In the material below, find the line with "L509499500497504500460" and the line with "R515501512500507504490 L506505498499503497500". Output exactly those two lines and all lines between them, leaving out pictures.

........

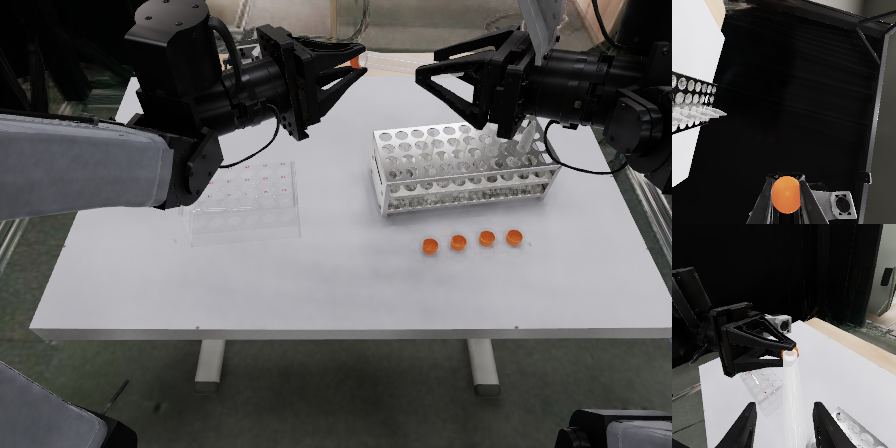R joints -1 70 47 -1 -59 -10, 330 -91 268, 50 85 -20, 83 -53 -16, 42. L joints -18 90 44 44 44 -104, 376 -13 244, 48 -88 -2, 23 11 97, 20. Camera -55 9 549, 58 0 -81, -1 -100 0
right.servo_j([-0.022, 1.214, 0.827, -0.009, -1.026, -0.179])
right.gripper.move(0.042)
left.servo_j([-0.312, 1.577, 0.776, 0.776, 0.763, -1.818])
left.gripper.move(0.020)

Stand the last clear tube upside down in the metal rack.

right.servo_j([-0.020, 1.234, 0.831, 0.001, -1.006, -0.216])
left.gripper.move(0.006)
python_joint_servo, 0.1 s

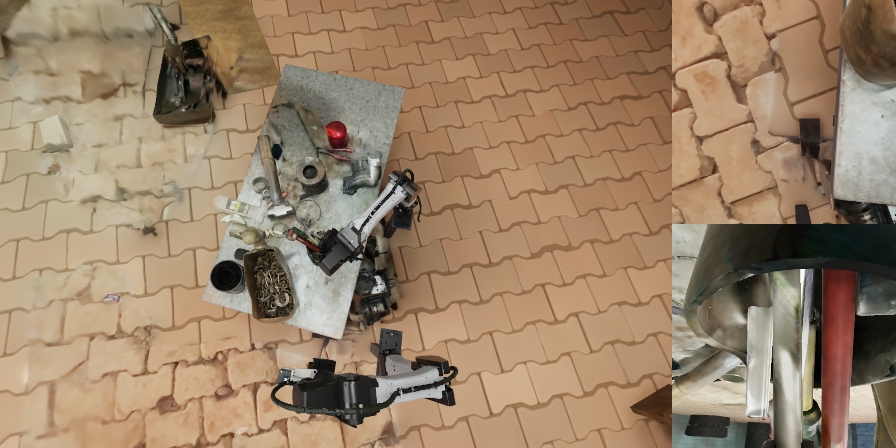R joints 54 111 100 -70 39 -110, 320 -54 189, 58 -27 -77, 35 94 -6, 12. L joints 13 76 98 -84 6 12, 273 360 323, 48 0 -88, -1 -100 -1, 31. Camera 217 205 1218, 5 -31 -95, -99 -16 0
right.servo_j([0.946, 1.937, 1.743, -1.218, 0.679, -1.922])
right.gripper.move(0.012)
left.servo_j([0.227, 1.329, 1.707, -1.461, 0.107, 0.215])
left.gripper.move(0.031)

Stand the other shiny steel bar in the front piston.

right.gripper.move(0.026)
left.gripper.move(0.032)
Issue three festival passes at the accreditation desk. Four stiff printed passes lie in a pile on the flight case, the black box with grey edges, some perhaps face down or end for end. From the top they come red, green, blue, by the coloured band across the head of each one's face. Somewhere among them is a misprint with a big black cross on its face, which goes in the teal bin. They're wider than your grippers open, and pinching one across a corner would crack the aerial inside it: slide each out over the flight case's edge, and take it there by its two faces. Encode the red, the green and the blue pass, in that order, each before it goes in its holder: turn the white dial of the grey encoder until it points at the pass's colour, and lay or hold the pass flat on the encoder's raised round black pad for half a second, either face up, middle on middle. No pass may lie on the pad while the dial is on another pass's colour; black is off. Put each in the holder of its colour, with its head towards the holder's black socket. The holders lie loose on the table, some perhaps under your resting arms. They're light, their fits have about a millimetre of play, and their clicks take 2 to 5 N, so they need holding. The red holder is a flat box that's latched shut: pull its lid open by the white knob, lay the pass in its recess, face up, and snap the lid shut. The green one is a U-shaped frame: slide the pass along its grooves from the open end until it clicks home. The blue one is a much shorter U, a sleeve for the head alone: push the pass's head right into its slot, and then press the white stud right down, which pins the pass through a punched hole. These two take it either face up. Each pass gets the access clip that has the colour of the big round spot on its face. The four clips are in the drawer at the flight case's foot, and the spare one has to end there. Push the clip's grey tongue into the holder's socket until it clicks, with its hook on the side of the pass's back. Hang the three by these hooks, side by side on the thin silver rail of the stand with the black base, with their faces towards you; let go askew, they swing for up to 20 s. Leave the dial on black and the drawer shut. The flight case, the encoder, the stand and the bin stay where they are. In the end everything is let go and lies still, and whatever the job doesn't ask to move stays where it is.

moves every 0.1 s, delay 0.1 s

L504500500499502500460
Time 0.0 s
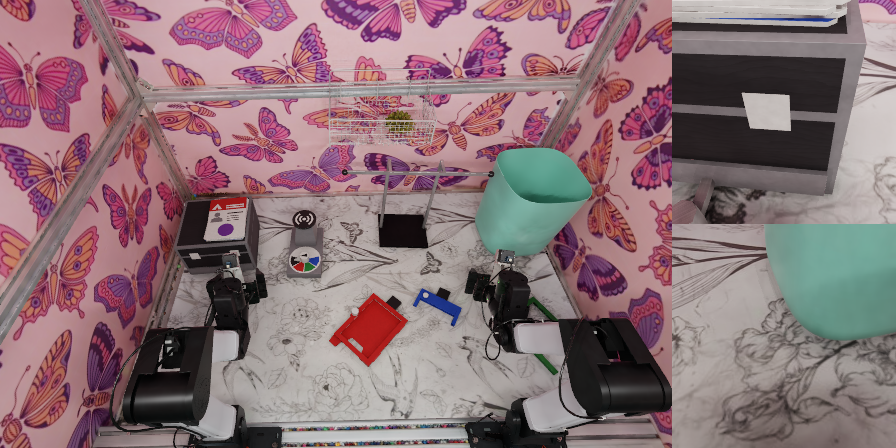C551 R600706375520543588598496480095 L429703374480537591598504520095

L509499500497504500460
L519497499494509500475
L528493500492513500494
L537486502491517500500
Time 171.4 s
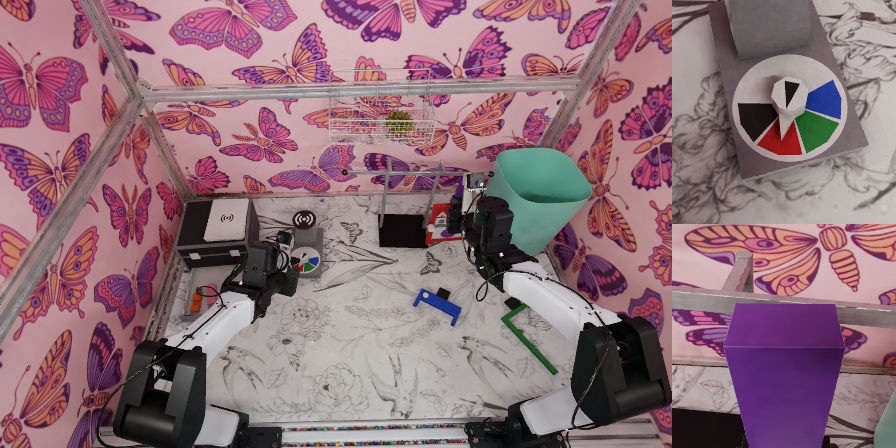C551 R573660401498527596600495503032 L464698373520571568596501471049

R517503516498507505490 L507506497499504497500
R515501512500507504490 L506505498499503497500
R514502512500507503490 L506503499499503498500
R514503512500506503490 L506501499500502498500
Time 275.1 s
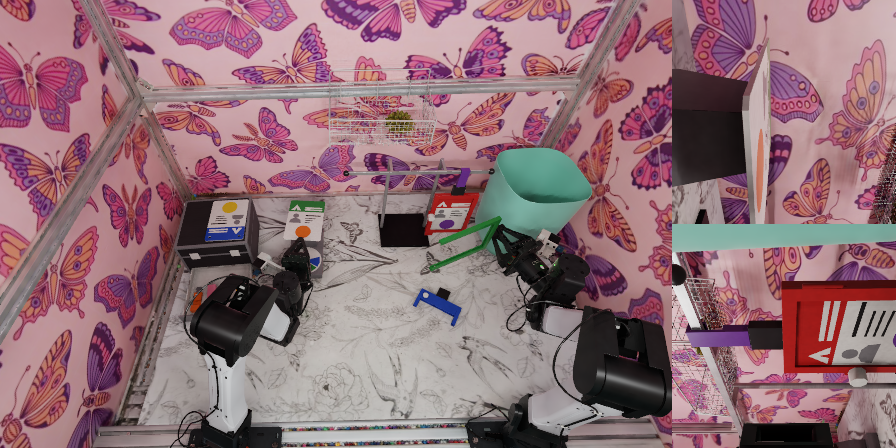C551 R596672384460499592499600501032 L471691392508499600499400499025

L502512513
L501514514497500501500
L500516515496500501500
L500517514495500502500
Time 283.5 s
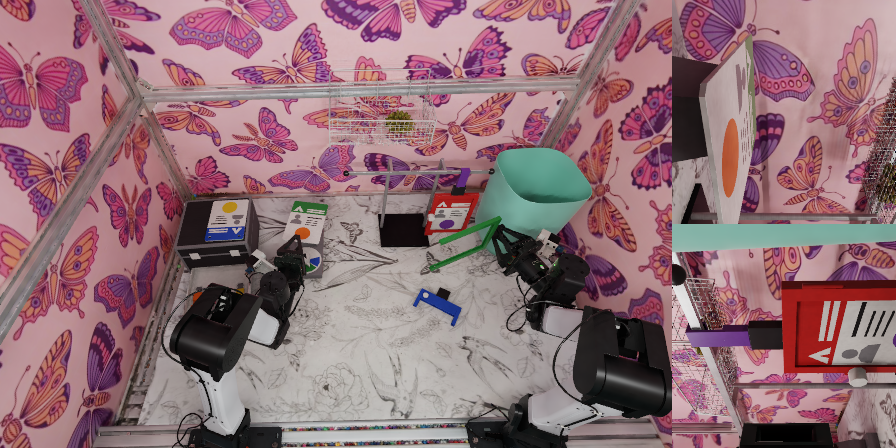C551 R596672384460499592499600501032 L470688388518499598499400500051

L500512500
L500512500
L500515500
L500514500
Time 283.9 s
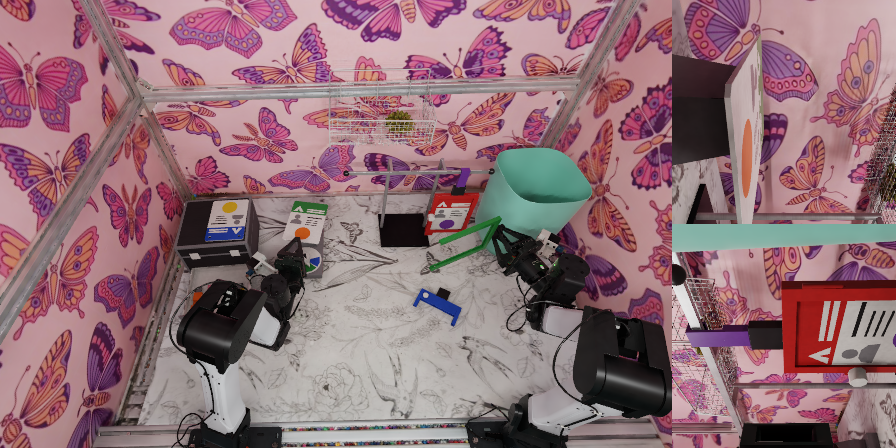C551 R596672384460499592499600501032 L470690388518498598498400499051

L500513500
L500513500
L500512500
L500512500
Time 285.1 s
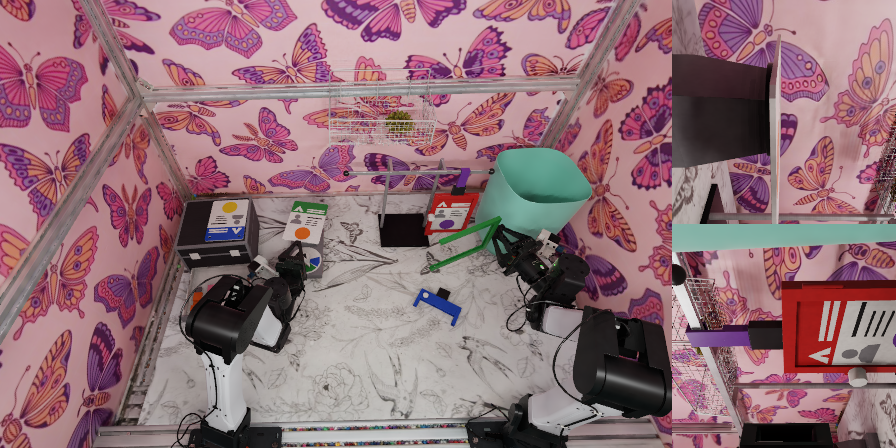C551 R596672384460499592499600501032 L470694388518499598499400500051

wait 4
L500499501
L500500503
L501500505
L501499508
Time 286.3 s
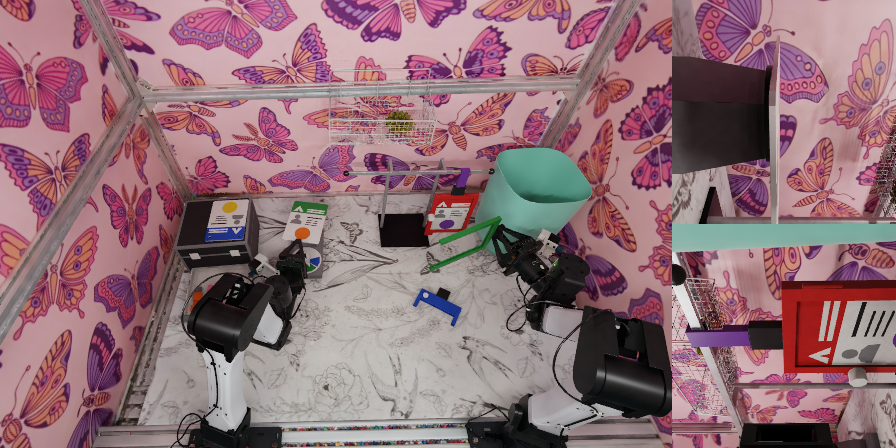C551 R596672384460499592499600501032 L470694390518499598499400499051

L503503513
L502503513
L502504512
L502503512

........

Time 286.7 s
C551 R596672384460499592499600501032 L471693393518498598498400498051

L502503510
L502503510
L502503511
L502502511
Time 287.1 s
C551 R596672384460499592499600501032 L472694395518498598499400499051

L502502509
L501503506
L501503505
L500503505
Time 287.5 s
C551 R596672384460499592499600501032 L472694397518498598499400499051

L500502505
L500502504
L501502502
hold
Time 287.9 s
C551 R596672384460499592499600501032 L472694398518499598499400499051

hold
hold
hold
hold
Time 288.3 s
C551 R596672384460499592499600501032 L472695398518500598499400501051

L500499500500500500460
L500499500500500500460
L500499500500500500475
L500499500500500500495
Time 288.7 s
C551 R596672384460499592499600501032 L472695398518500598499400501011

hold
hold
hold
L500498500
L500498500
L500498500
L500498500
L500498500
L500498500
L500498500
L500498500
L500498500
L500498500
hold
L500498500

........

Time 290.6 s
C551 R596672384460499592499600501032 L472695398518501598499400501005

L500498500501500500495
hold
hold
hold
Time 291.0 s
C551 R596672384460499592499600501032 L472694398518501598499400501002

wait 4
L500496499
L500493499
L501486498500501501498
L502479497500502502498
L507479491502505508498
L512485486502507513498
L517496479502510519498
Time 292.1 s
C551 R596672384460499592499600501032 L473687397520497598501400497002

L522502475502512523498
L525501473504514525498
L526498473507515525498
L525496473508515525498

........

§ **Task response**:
L509499500497504500460
L519497499494509500475
L528493500492513500494
L537486502491517500500
Time 171.4 s
C551 R573660401498527596600495503032 L464698373520571568596501471049

R517503516498507505490 L507506497499504497500
R515501512500507504490 L506505498499503497500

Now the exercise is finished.